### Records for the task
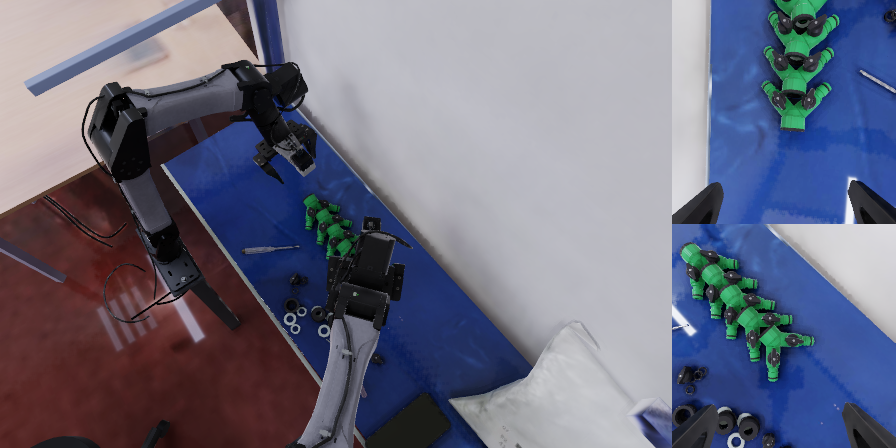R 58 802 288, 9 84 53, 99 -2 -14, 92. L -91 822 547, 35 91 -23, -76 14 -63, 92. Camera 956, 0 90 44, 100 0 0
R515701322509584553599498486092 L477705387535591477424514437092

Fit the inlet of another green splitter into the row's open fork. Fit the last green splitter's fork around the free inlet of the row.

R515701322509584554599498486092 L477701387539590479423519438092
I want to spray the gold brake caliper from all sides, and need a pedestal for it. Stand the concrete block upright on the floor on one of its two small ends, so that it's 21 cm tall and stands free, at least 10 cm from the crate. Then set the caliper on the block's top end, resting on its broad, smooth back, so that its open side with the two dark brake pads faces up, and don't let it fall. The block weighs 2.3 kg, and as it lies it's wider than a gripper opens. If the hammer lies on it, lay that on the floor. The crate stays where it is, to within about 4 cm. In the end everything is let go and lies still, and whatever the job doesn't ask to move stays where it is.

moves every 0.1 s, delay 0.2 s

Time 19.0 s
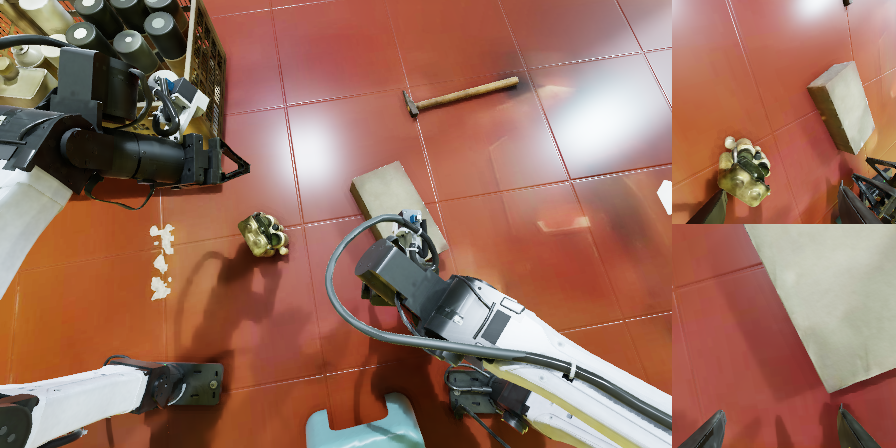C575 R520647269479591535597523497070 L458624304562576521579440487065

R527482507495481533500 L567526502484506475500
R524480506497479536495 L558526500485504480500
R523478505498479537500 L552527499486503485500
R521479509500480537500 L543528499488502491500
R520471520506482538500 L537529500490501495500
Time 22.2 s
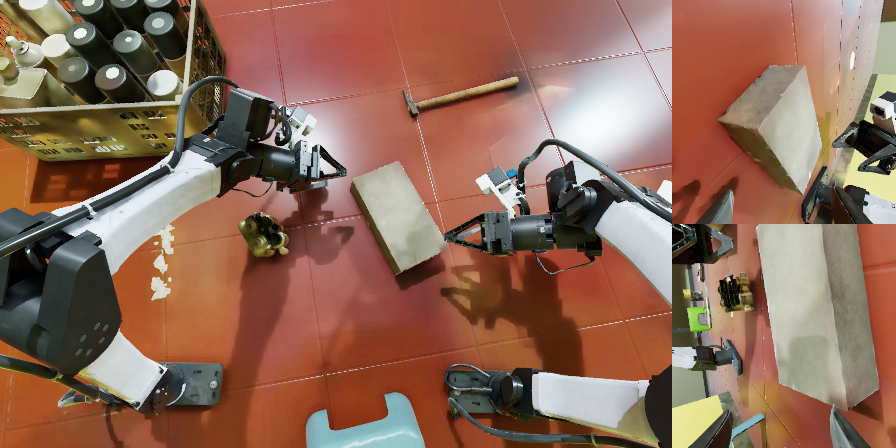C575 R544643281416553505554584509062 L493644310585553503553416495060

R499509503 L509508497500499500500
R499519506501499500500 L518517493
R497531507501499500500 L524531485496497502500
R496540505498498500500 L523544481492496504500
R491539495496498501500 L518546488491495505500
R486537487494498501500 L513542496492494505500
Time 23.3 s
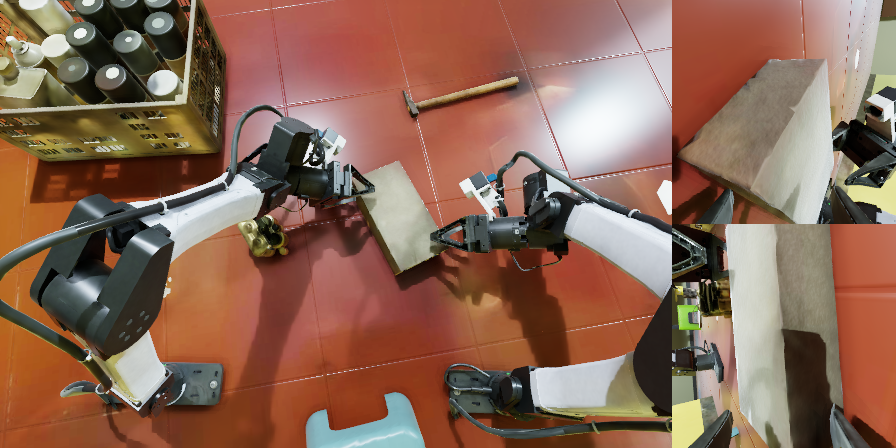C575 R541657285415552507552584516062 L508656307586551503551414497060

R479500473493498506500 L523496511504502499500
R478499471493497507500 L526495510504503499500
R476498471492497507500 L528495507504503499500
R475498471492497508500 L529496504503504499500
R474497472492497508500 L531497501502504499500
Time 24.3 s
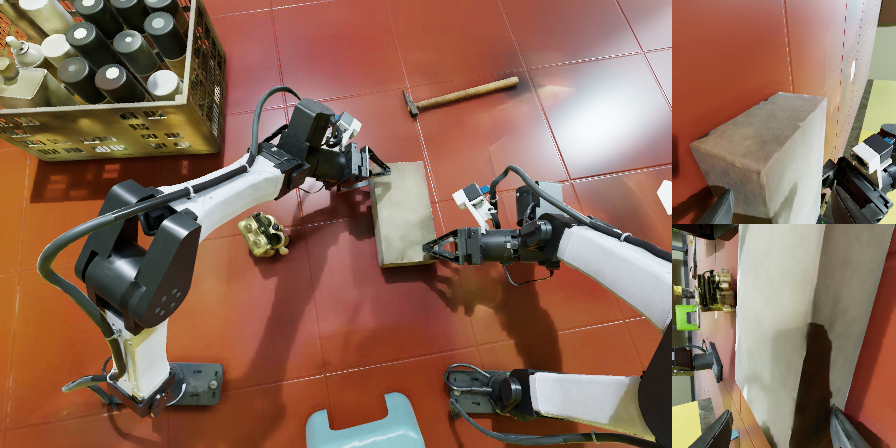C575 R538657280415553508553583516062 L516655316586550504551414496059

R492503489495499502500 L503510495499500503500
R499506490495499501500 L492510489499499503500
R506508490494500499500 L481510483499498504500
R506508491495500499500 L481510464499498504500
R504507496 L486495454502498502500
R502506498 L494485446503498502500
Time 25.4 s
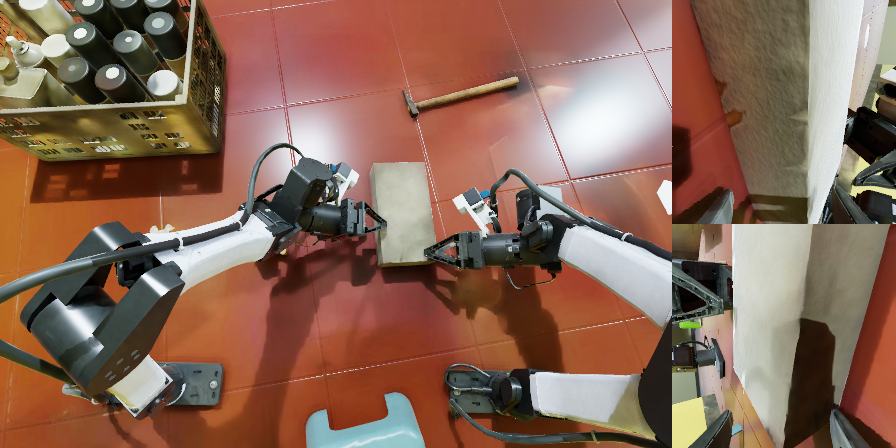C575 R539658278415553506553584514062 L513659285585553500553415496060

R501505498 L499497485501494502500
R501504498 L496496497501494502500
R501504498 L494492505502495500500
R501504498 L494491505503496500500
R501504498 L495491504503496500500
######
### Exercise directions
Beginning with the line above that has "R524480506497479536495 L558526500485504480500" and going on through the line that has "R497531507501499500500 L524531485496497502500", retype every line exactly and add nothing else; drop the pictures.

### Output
R524480506497479536495 L558526500485504480500
R523478505498479537500 L552527499486503485500
R521479509500480537500 L543528499488502491500
R520471520506482538500 L537529500490501495500
Time 22.2 s
C575 R544643281416553505554584509062 L493644310585553503553416495060

R499509503 L509508497500499500500
R499519506501499500500 L518517493
R497531507501499500500 L524531485496497502500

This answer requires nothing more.